ESC Wishlist + Save for Later:

  • Built-in social sharing is a core feature designed to extend reach organically. Customers can share lists with friends, which can help referral-like effects with minimal overhead.

Wishlist Pilot:

  • No explicit emphasis on social sharing in the provided descriptions. The focus is on persistence and reminders.

Who benefits: Brands that rely on social proof, gifting, or group buying (e.g., wedding registries, gift lists) may appreciate ESC’s sharing feature.

Customization and visual integration

ESC Wishlist + Save for Later:

  • Notes a broad range of options for customizing how the app looks on the store.

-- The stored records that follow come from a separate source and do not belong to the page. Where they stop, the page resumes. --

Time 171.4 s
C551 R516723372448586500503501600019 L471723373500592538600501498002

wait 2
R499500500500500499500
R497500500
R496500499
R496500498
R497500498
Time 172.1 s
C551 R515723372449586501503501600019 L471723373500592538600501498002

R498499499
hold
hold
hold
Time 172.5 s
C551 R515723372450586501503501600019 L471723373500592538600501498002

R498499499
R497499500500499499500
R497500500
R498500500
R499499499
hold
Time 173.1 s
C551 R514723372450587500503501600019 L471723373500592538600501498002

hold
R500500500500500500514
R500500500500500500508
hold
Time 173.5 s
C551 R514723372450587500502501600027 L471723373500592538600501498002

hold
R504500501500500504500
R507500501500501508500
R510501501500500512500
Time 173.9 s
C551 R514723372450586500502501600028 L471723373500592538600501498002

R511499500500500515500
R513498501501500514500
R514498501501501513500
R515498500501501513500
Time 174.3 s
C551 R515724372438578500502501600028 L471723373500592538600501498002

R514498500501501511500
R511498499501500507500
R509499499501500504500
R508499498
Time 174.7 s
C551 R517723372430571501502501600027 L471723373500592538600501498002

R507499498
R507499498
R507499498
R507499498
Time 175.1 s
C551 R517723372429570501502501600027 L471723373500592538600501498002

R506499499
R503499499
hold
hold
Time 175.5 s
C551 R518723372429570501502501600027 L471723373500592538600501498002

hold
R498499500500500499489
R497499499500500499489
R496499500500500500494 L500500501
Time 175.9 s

The cart placement is a distinctive UX choice.

Wishlist Pilot:

  • Promises a fully customizable widget and customizable button, plus the ability to hide branding on paid tiers.

Practical note: Both allow visual tweaks, but Wishlist Pilot’s tiered ability to hide branding may be important for merchants who want a seamless, fully white-labeled experience.

Pricing & Value

Price levels and what's included

ESC Wishlist + Save for Later:

  • Monthly plan: $5 / month.
  • Offerings are simple and single-plan focused.

Wishlist Pilot:

  • Free plan: limited to 2,000 wishlist entries, basic support, one-click install.
  • Basic: $4 / month (10,000 wishlist additions, full widget, hide branding).
  • Premium: $9 / month (100,000 additions, email reminders, full customization).
  • Unlimited: $19 / month (unlimited additions, email reminders).

Direct comparison:

  • Entry price: Wishlist Pilot’s free tier undercuts ESC for stores with very light wishlist needs. ESC’s $5 plan is inexpensive but not free.
  • Scaling: Wishlist Pilot provides clear scaling options up to an unlimited plan, which helps merchants forecast costs as wishlist activity grows.
  • Feature-to-price ratio: Wishlist Pilot’s paid tiers unlock email reminders and higher data capacity, which increases the functional value above ESC’s single $5 plan.

Value for money

ESC Wishlist + Save for Later can be attractive for merchants who want a very simple widget and low monthly overhead. For stores that only need a save-for-later option visible at checkout and some sharing capabilities, $5 per month is straightforward and predictable.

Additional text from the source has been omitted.